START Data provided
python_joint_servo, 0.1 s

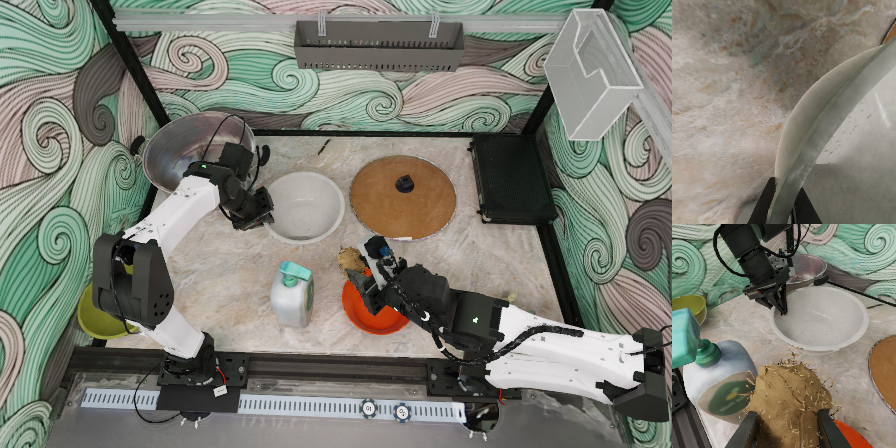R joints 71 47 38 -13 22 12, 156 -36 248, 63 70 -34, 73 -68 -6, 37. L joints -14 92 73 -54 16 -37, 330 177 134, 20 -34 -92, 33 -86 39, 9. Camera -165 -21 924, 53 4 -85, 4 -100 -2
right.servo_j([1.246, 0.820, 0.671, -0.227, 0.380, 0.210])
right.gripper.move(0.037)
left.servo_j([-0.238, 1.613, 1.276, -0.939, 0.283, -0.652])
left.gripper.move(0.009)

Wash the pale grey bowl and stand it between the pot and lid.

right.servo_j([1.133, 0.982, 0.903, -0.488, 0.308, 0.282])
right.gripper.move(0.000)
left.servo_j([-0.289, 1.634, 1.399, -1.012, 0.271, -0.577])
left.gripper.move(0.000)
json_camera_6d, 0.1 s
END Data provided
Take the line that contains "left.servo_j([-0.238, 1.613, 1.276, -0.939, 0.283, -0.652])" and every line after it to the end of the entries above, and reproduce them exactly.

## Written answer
left.servo_j([-0.238, 1.613, 1.276, -0.939, 0.283, -0.652])
left.gripper.move(0.009)

Wash the pale grey bowl and stand it between the pot and lid.

right.servo_j([1.133, 0.982, 0.903, -0.488, 0.308, 0.282])
right.gripper.move(0.000)
left.servo_j([-0.289, 1.634, 1.399, -1.012, 0.271, -0.577])
left.gripper.move(0.000)
json_camera_6d, 0.1 s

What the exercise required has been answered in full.